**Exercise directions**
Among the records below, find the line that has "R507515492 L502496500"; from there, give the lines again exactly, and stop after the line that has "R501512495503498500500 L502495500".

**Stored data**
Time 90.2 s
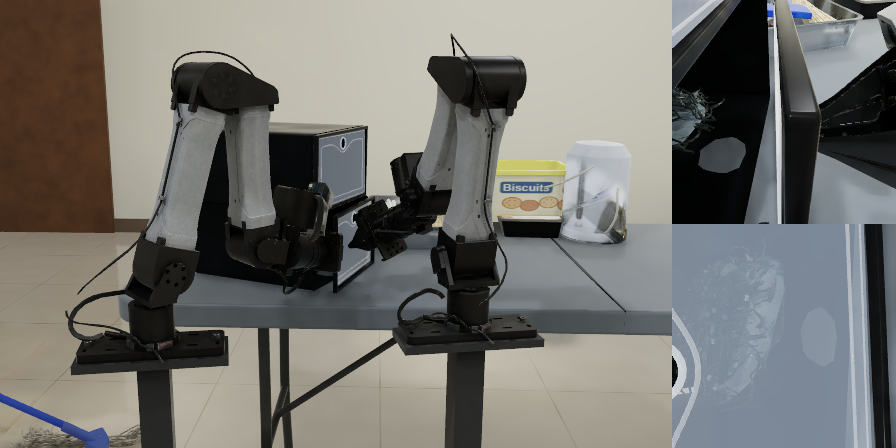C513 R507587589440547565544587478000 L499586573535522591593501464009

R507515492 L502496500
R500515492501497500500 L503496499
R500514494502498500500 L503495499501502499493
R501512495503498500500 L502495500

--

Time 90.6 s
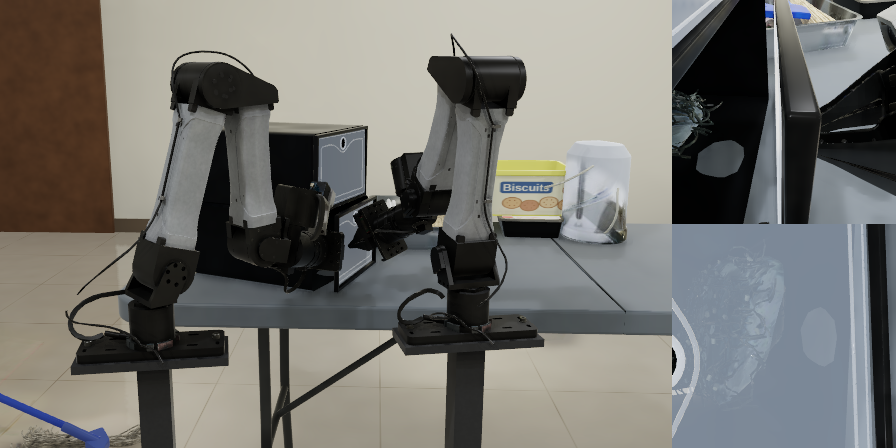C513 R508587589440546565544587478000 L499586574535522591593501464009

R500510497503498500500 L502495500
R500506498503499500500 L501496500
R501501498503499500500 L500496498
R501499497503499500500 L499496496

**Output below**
R507515492 L502496500
R500515492501497500500 L503496499
R500514494502498500500 L503495499501502499493
R501512495503498500500 L502495500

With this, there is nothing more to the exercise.